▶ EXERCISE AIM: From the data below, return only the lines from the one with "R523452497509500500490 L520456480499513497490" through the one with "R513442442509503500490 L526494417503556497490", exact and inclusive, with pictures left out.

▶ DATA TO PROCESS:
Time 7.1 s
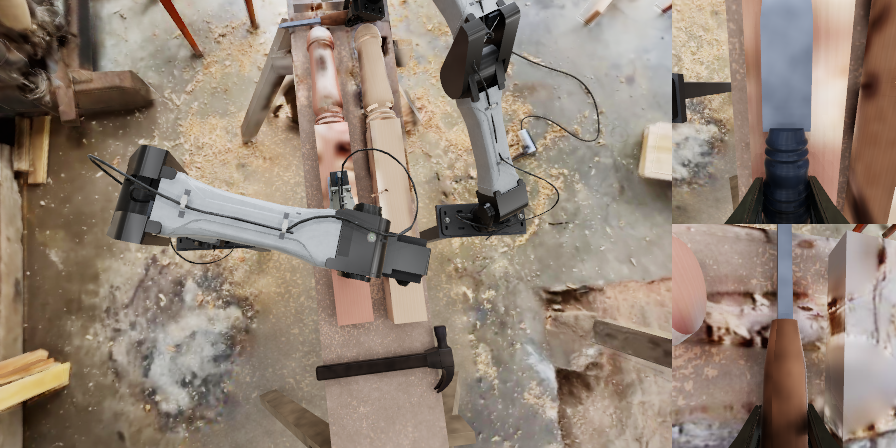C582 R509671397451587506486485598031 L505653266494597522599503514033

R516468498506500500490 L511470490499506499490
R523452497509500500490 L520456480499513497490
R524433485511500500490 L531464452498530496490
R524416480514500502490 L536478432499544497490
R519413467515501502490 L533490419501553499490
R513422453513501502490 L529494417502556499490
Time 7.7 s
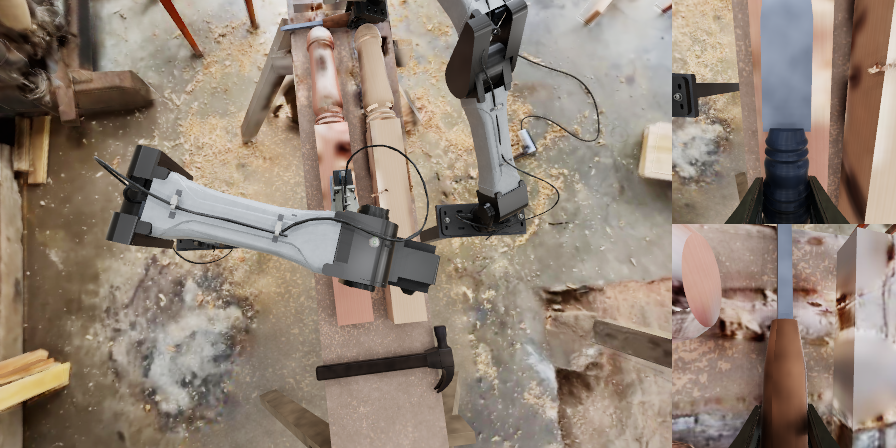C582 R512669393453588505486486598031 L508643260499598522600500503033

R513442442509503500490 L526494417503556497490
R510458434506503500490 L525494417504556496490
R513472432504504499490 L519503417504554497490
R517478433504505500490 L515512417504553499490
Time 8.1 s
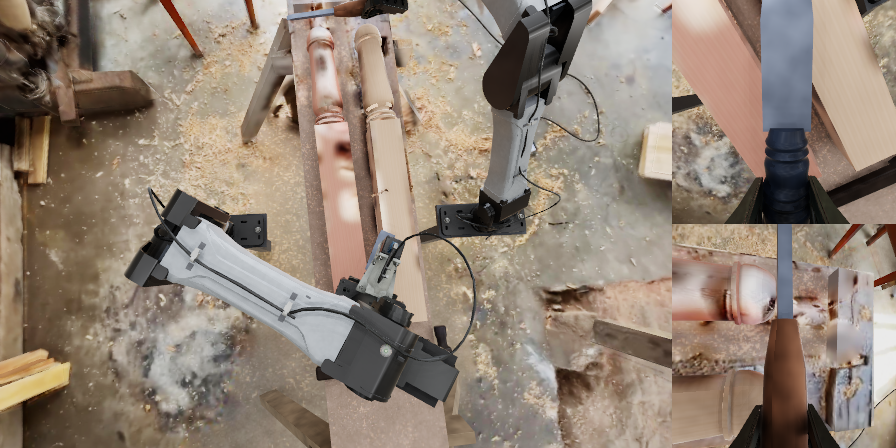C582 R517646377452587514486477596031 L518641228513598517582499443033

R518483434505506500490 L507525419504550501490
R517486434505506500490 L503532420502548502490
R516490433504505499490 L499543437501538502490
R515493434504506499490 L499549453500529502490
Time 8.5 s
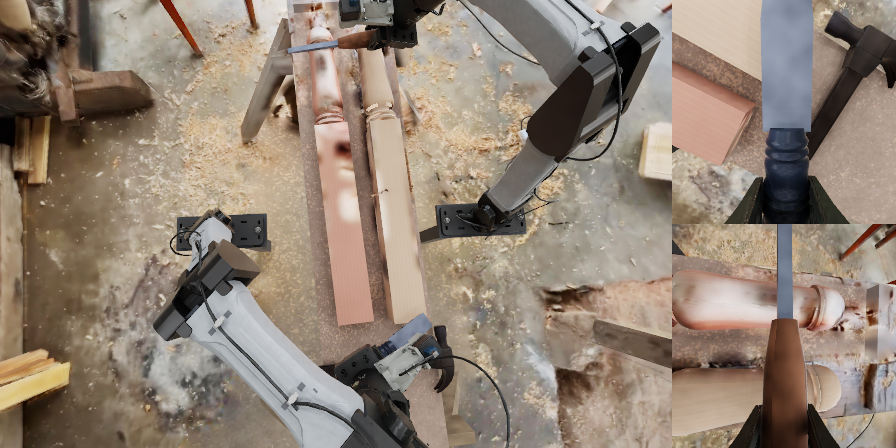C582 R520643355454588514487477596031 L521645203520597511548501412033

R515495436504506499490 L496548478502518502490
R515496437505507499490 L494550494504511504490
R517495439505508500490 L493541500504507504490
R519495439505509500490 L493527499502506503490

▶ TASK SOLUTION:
R523452497509500500490 L520456480499513497490
R524433485511500500490 L531464452498530496490
R524416480514500502490 L536478432499544497490
R519413467515501502490 L533490419501553499490
R513422453513501502490 L529494417502556499490
Time 7.7 s
C582 R512669393453588505486486598031 L508643260499598522600500503033

R513442442509503500490 L526494417503556497490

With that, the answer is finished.